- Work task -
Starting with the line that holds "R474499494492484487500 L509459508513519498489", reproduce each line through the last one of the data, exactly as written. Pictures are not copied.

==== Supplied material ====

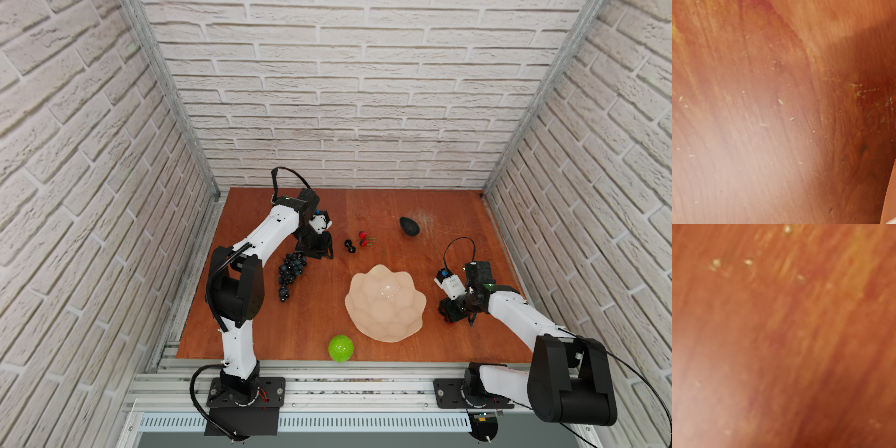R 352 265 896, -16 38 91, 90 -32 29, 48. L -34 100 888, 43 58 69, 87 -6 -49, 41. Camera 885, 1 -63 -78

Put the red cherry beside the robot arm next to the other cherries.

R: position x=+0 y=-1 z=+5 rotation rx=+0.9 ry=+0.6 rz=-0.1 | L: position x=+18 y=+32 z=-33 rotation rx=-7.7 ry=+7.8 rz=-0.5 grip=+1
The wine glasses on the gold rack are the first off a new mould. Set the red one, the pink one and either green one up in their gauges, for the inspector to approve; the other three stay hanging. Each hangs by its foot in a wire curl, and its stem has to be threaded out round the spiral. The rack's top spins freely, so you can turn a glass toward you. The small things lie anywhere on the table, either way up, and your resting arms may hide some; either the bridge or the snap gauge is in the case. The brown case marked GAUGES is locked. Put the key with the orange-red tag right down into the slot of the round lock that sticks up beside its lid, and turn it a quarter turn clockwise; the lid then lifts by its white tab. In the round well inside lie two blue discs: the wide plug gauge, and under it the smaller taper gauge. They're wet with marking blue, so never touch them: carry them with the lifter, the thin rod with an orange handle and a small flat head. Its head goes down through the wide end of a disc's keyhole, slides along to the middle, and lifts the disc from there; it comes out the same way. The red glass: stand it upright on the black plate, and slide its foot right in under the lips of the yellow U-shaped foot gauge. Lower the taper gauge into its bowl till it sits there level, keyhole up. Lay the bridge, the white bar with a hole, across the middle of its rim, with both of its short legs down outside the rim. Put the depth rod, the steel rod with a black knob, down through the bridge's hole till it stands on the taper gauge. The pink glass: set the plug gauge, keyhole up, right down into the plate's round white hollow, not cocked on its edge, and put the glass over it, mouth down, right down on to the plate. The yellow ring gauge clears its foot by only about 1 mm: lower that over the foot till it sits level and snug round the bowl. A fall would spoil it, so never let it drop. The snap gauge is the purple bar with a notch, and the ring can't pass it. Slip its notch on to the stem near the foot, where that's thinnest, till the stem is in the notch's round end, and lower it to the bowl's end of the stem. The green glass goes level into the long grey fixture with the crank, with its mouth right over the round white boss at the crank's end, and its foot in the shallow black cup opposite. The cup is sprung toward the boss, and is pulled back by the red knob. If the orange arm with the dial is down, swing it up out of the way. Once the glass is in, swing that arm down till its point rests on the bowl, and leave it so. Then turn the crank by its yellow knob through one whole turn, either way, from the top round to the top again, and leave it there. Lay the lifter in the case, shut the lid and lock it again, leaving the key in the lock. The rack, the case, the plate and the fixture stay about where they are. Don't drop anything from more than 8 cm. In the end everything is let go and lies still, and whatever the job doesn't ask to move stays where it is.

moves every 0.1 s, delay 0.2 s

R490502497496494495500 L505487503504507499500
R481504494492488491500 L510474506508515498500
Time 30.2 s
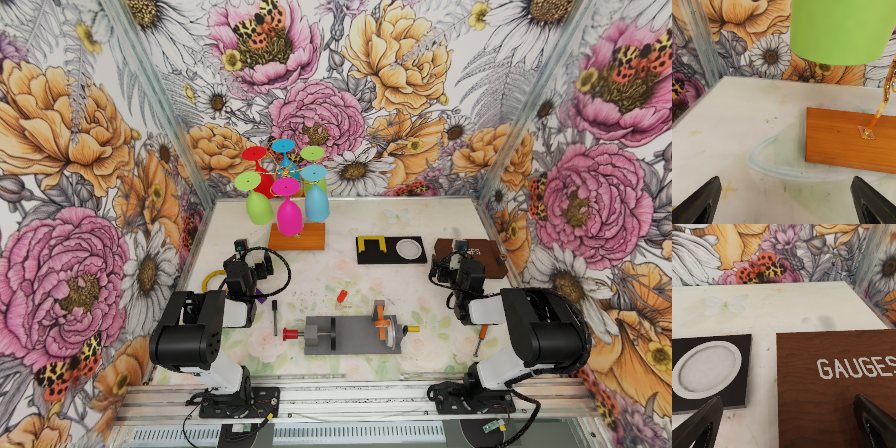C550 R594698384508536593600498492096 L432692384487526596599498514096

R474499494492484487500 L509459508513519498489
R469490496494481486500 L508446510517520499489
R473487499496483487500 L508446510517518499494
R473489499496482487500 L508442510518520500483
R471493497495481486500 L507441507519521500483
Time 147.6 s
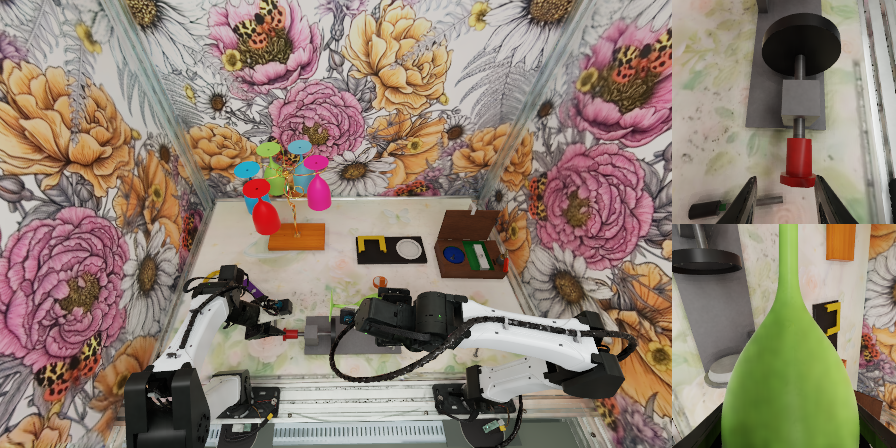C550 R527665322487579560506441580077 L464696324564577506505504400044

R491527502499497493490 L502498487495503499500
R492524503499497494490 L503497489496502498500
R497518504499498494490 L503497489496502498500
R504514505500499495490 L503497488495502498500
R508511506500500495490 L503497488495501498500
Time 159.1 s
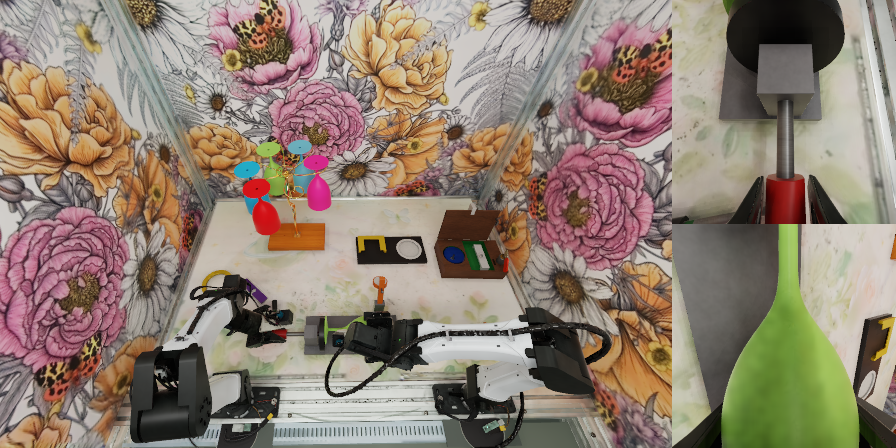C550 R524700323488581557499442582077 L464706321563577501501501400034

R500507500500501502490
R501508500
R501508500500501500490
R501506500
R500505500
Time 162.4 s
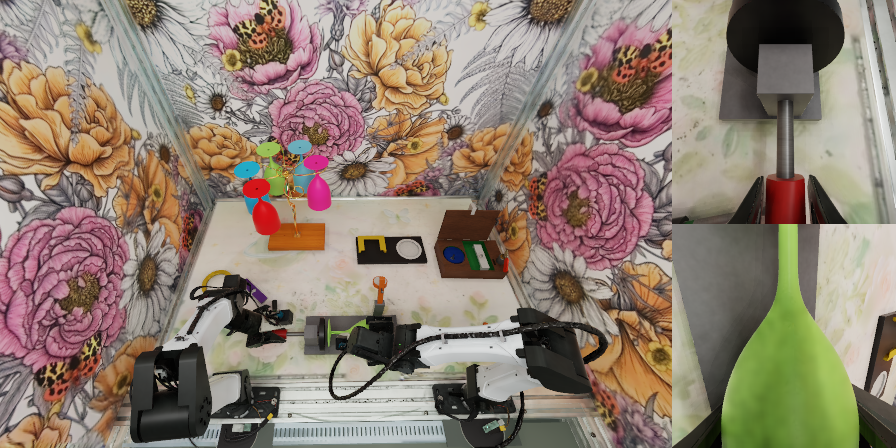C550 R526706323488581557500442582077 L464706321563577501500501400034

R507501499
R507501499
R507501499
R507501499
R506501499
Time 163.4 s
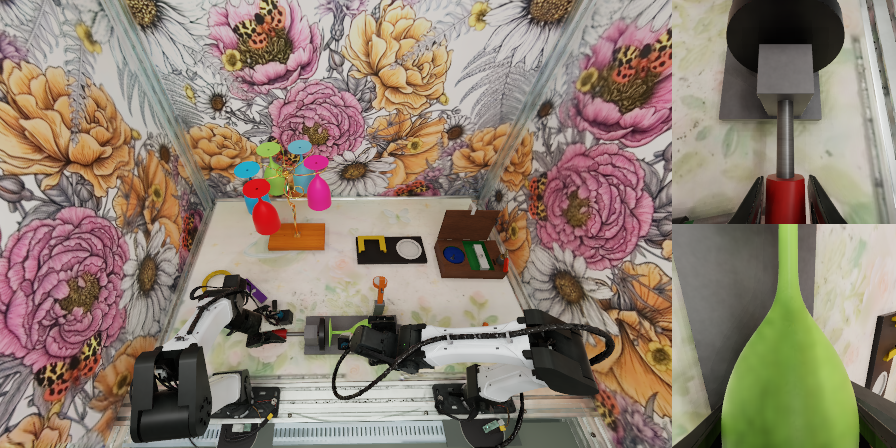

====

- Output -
R474499494492484487500 L509459508513519498489
R469490496494481486500 L508446510517520499489
R473487499496483487500 L508446510517518499494
R473489499496482487500 L508442510518520500483
R471493497495481486500 L507441507519521500483
Time 147.6 s
C550 R527665322487579560506441580077 L464696324564577506505504400044

R491527502499497493490 L502498487495503499500
R492524503499497494490 L503497489496502498500
R497518504499498494490 L503497489496502498500
R504514505500499495490 L503497488495502498500
R508511506500500495490 L503497488495501498500
Time 159.1 s
C550 R524700323488581557499442582077 L464706321563577501501501400034

R500507500500501502490
R501508500
R501508500500501500490
R501506500
R500505500
Time 162.4 s
C550 R526706323488581557500442582077 L464706321563577501500501400034

R507501499
R507501499
R507501499
R507501499
R506501499
Time 163.4 s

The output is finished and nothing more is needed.